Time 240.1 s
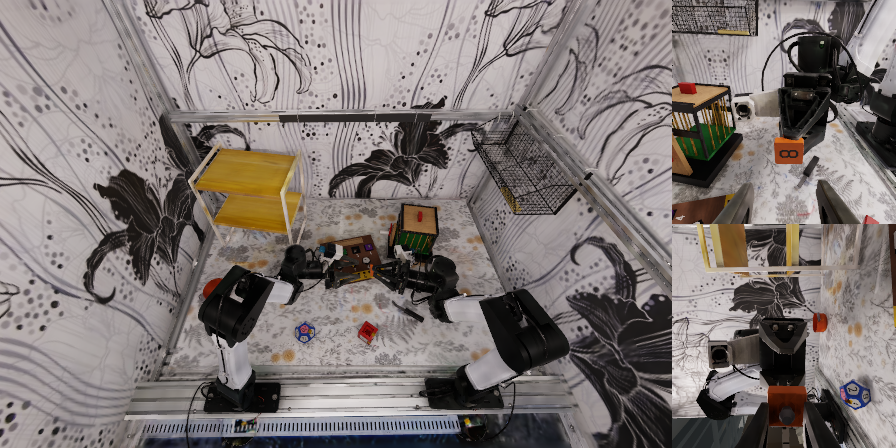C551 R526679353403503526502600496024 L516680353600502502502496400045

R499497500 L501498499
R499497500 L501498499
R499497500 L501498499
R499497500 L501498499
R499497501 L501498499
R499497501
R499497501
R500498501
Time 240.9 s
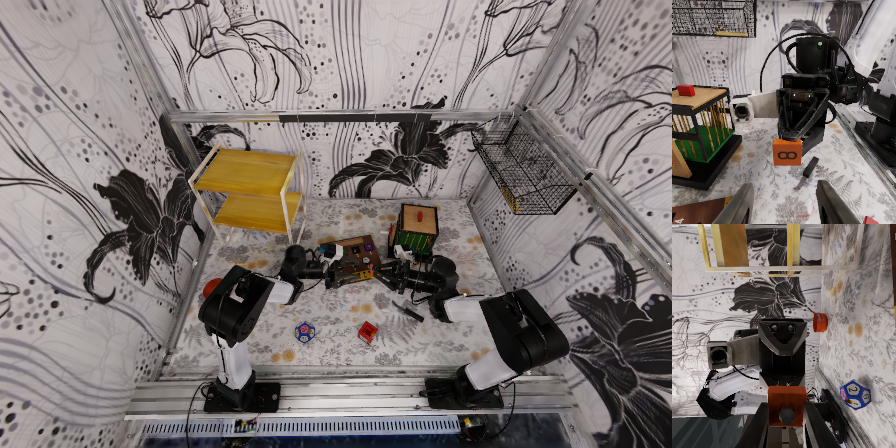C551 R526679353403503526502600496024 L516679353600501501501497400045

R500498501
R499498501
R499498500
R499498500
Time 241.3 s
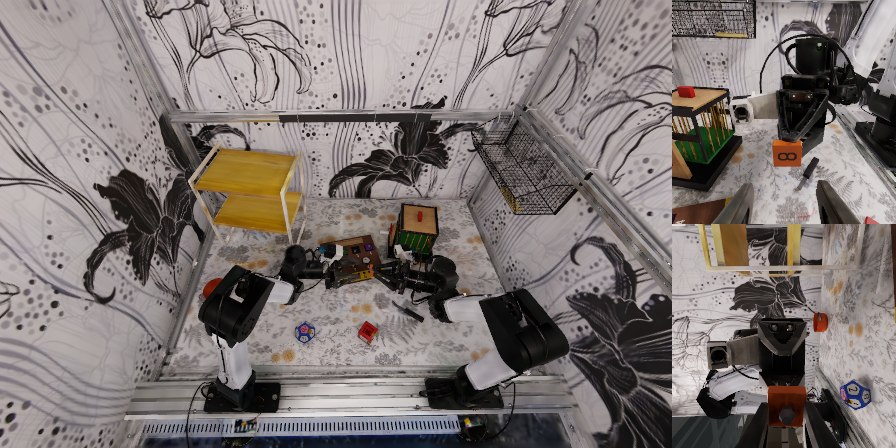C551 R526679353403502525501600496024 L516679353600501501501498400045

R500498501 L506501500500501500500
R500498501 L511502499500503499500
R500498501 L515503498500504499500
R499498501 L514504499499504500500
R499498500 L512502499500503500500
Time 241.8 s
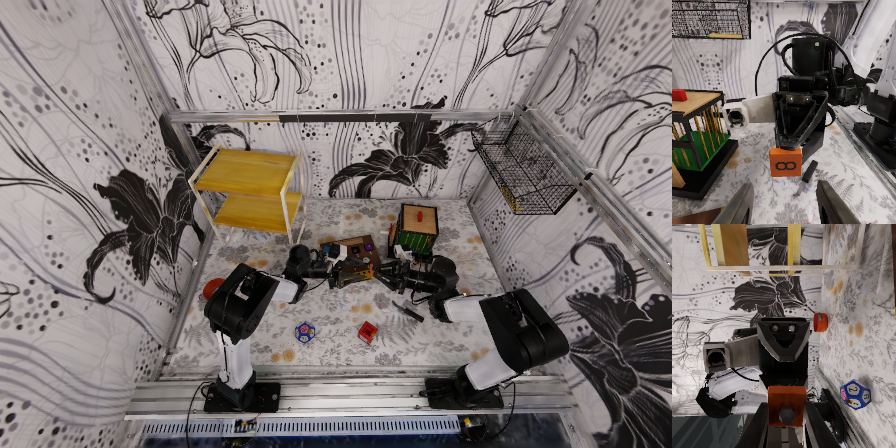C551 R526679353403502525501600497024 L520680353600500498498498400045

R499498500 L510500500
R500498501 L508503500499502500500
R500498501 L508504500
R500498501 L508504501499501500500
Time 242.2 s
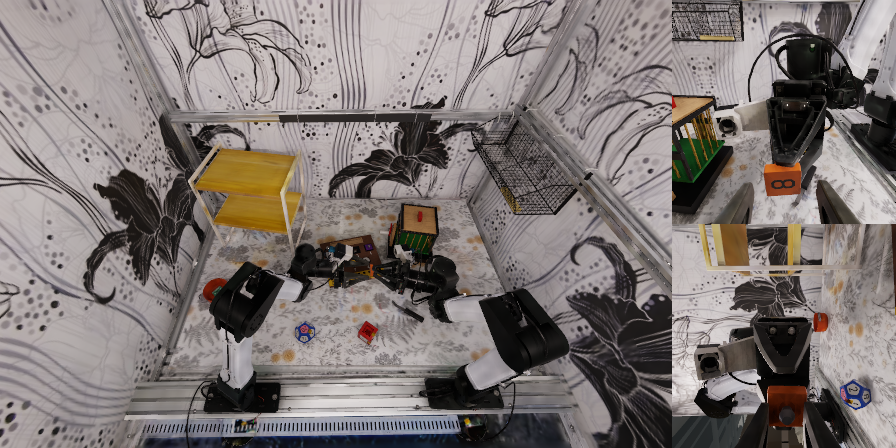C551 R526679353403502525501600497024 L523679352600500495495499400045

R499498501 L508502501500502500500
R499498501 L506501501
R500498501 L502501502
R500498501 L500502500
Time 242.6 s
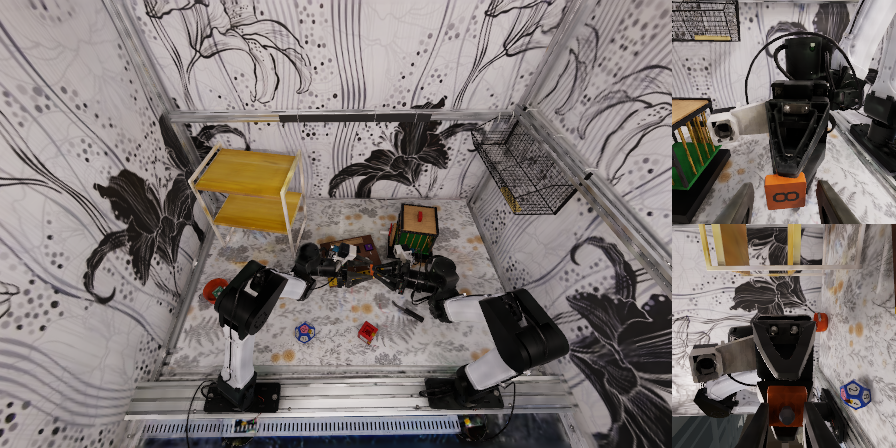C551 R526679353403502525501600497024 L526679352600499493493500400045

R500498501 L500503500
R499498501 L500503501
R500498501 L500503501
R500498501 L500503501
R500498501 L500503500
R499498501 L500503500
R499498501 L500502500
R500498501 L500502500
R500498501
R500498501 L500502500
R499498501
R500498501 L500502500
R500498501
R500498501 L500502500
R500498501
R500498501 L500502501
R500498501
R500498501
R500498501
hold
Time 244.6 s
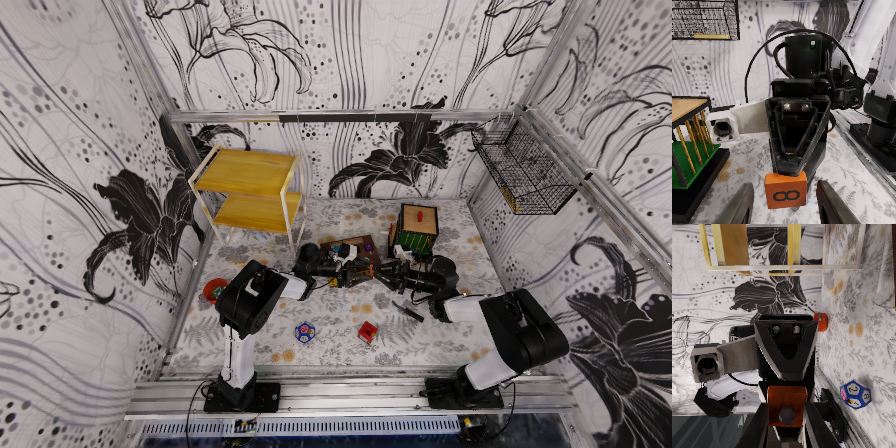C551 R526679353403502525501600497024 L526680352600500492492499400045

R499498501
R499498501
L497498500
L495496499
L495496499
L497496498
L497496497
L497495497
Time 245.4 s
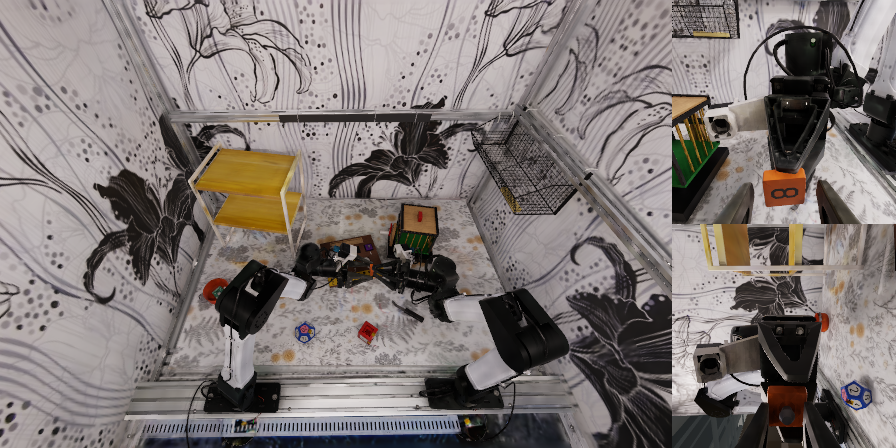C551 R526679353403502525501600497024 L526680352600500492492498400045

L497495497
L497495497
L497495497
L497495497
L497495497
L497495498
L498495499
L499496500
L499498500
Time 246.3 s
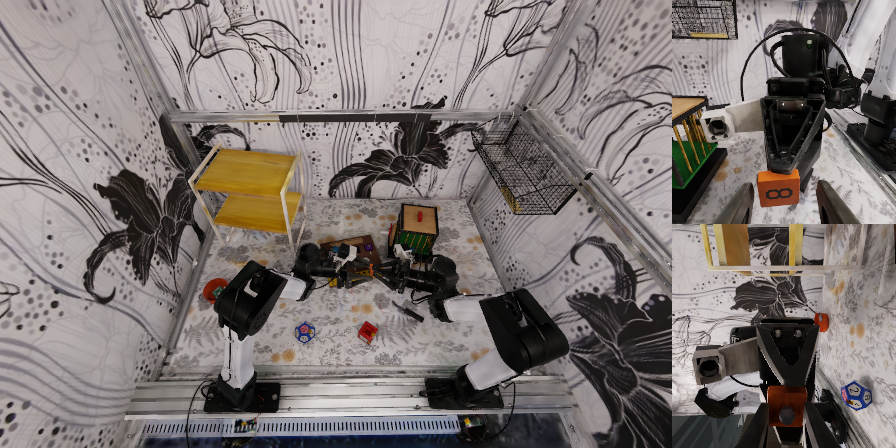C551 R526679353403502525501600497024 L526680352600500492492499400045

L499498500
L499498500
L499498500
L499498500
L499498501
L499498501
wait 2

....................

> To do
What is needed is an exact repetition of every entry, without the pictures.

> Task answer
Time 240.1 s
C551 R526679353403503526502600496024 L516680353600502502502496400045

R499497500 L501498499
R499497500 L501498499
R499497500 L501498499
R499497500 L501498499
R499497501 L501498499
R499497501
R499497501
R500498501
Time 240.9 s
C551 R526679353403503526502600496024 L516679353600501501501497400045

R500498501
R499498501
R499498500
R499498500
Time 241.3 s
C551 R526679353403502525501600496024 L516679353600501501501498400045

R500498501 L506501500500501500500
R500498501 L511502499500503499500
R500498501 L515503498500504499500
R499498501 L514504499499504500500
R499498500 L512502499500503500500
Time 241.8 s
C551 R526679353403502525501600497024 L520680353600500498498498400045

R499498500 L510500500
R500498501 L508503500499502500500
R500498501 L508504500
R500498501 L508504501499501500500
Time 242.2 s
C551 R526679353403502525501600497024 L523679352600500495495499400045

R499498501 L508502501500502500500
R499498501 L506501501
R500498501 L502501502
R500498501 L500502500
Time 242.6 s
C551 R526679353403502525501600497024 L526679352600499493493500400045

R500498501 L500503500
R499498501 L500503501
R500498501 L500503501
R500498501 L500503501
R500498501 L500503500
R499498501 L500503500
R499498501 L500502500
R500498501 L500502500
R500498501
R500498501 L500502500
R499498501
R500498501 L500502500
R500498501
R500498501 L500502500
R500498501
R500498501 L500502501
R500498501
R500498501
R500498501
hold
Time 244.6 s
C551 R526679353403502525501600497024 L526680352600500492492499400045

R499498501
R499498501
L497498500
L495496499
L495496499
L497496498
L497496497
L497495497
Time 245.4 s
C551 R526679353403502525501600497024 L526680352600500492492498400045

L497495497
L497495497
L497495497
L497495497
L497495497
L497495498
L498495499
L499496500
L499498500
Time 246.3 s
C551 R526679353403502525501600497024 L526680352600500492492499400045

L499498500
L499498500
L499498500
L499498500
L499498501
L499498501
wait 2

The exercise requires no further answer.